Saul Loeb/Pool via REUTERS
Acordo foi prolongado no começo de 2021 para mais cinco anos
Agora, ao anunciar a suspensão, Putin ressaltou que a Rússia não está se retirando do tratado, mas que a companhia russa de energia nuclear Rosatom precisa garantir que o país esteja pronto para testar uma arma nuclear, se necessário.
“É claro que não seremos os primeiros a fazê-lo. Mas se os Estados Unidos testarem, nos também o faremos”, disse Putin.
Suspensão x saída
Analistas afirmam que o anúncio da Rússia sobre a suspensão da participação significa que será mais difícil verificar o cumprimento do acordado. No entanto, suspender é diferente de deixar o pacto.
“A suspensão do tratado não é o mesmo que se retirar dele, acredito que não haverá um incremento por parte da Rússia além dos limites do pacto. Mas haverá muito menos oportunidades para verificar isso”, acredita Andrey Baklitskiy, do Instituto das Nações Unidas para Pesquisa em Desarmamento.
Segundo especialistas, a Rússia tem o maior estoque de ogivas nucleares do mundo, com cerca de 6 mil. Juntos, Moscou e EUA têm aproximadamente 90% das ogivas existentes – o suficiente para destruir o planeta várias vezes.
Horas depois do discurso de Putin, o Ministério das Relações Exteriores russo disse que Moscou seguirá respeitando os limites de armas nucleares e continuará trocando informações sobre lançamentos de teste de mísseis balísticos.
Último acordo em vigor
O New Start é a última de uma série de iniciativas de desarmamento entre as duas principais potências atômicas mundiais. Nos anos 1990 houve dois tratados do gênero: o Start-I se encerrou em 2009, o Start-II nunca entrou em vigor, e o resultado foi o atual acordo.
Já na década de 1970, os EUA e a União Soviética fecharam pactos de desarmamento nuclear, entre eles o Tratado sobre Mísseis Antibalísticos (ABM), de 1972, do qual Washington se retirou unilateralmente em 2002. Em 2019, sob a gestão do ex-presidente Donald Trump, o mesmo aconteceu com o Tratado de Forças Nucleares de Alcance Intermediário (INF).
No ano seguinte, Trump anunciou a saída do Tratado de Céus Abertos, que permitia voos de esclarecimento como medida para estabelecimento de confiança mútua.
Desta forma, o New Start é o último remanescente dessa linha de acordos bilaterais de desarmamento nuclear entre as duas potências.

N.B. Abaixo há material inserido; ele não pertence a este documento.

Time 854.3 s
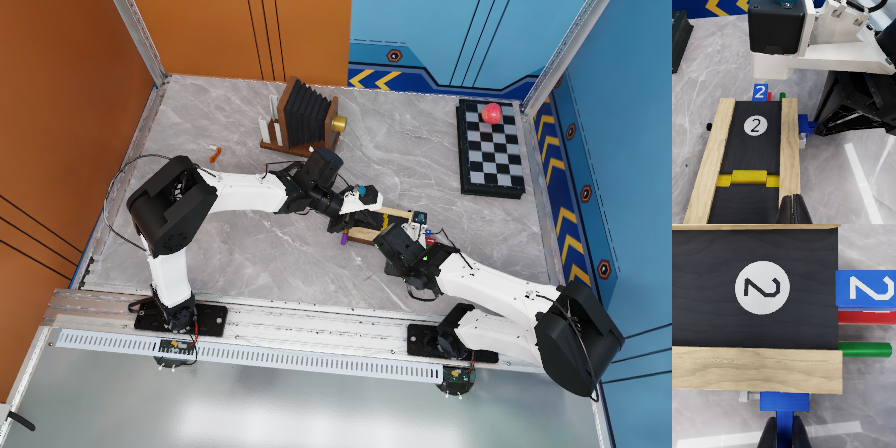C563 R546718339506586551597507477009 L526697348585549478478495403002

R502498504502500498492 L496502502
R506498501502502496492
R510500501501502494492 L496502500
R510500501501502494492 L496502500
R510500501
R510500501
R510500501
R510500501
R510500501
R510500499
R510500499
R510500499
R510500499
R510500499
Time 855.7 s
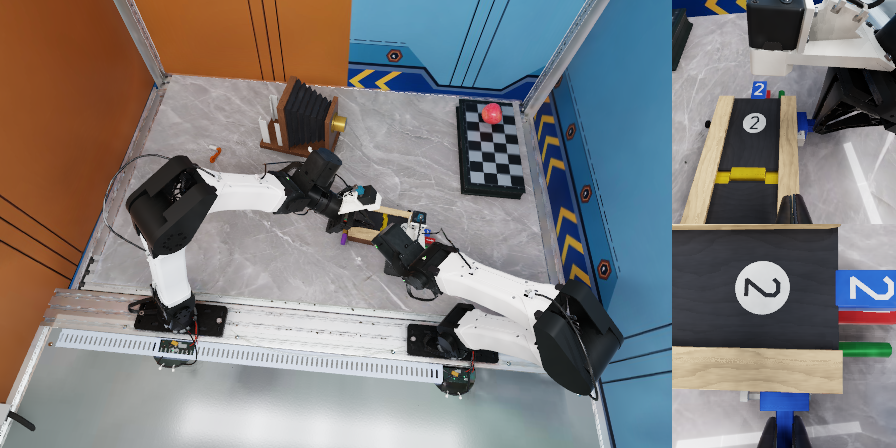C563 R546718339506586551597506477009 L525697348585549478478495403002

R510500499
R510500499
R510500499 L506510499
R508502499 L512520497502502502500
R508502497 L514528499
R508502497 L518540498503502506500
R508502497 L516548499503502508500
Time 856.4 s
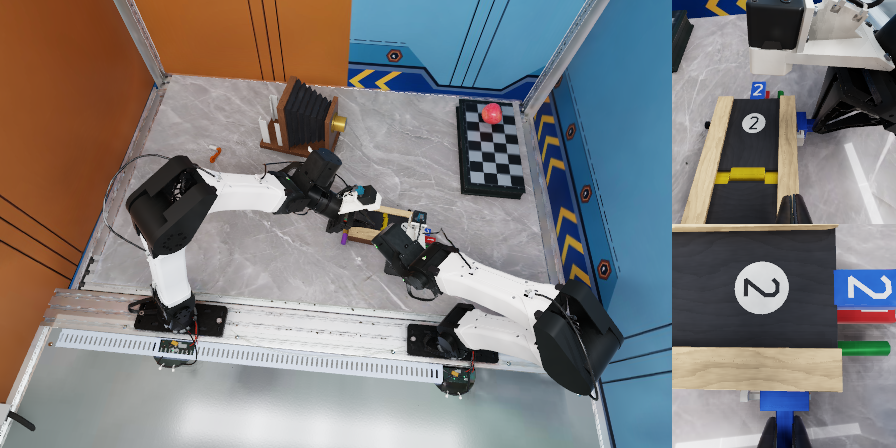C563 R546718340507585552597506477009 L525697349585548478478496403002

Qual o futuro do New Start?
O ministro russo do Exterior, Serguei Lavrov, queixou-se em 2022 de que Washington não propôs novas negociações para a continuidade do acordo após 2026. Biden, por outro lado, afirmou que seu governo estaria pronto a negociações sobre um acordo subsequente.
No entanto, a guerra russa contra a Ucrânia mudou o cenário e, agora os EUA acreditam que a China também deveria participar de um eventual pacto pós-New Start.
O arsenal atômico chinês é muito menor do que o dos Estados Unidos e da Rússia. Em seu relatório anual de 2022, o instituto de pesquisas para a paz Sipri, de Estocolmo, estimou em 350 o total de ogivas da China.
Contudo, o país ganha terreno rapidamente e – em meio às apreensões ocidentais de que Pequim invada Taiwan – Biden está muito interessado em envolver a potência asiática nas negociações de desarmamento.
A China rejeita a proposta, do mesmo modo que Moscou. No passado, os russos argumentaram que, nesse caso, também teriam que ser incluídos no acordo países como França e Reino Unido, que totalizam quase 500 ogivas.